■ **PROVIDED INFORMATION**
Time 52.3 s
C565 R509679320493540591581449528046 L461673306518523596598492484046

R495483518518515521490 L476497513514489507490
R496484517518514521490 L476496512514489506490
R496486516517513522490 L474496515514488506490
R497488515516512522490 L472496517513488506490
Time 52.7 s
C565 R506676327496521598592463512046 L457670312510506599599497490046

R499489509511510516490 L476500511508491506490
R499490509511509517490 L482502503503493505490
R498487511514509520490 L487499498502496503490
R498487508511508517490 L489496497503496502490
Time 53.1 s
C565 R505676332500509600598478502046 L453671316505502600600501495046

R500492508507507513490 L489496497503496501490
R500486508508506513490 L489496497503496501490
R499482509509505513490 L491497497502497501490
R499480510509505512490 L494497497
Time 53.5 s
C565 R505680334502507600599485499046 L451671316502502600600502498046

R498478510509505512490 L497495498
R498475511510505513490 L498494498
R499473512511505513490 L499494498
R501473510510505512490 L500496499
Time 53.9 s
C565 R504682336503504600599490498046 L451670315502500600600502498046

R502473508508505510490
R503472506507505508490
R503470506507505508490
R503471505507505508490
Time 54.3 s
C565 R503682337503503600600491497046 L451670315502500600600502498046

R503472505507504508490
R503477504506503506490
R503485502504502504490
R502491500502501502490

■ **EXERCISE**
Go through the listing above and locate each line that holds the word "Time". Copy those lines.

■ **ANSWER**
Time 52.3 s
Time 52.7 s
Time 53.1 s
Time 53.5 s
Time 53.9 s
Time 54.3 s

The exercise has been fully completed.